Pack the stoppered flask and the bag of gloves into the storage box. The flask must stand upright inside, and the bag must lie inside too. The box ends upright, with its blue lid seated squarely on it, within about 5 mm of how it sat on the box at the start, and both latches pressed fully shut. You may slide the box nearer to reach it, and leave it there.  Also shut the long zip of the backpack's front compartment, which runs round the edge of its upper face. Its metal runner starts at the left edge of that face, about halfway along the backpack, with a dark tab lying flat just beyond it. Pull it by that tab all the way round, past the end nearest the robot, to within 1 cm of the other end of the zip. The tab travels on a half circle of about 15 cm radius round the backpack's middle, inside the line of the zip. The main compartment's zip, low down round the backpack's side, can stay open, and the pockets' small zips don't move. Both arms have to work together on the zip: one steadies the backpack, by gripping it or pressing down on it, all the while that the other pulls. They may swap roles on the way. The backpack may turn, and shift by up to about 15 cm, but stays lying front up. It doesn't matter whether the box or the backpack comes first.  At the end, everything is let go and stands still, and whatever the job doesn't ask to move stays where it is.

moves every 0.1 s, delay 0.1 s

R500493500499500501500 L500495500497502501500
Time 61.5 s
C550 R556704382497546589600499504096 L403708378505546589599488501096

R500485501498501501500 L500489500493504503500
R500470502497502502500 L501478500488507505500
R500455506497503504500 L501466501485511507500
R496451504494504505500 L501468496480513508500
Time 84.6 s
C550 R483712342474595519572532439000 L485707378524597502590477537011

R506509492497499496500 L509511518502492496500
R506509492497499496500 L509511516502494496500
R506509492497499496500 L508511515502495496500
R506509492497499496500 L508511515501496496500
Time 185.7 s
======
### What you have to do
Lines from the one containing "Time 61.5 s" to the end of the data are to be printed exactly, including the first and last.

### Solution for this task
Time 61.5 s
C550 R556704382497546589600499504096 L403708378505546589599488501096

R500485501498501501500 L500489500493504503500
R500470502497502502500 L501478500488507505500
R500455506497503504500 L501466501485511507500
R496451504494504505500 L501468496480513508500
Time 84.6 s
C550 R483712342474595519572532439000 L485707378524597502590477537011

R506509492497499496500 L509511518502492496500
R506509492497499496500 L509511516502494496500
R506509492497499496500 L508511515502495496500
R506509492497499496500 L508511515501496496500
Time 185.7 s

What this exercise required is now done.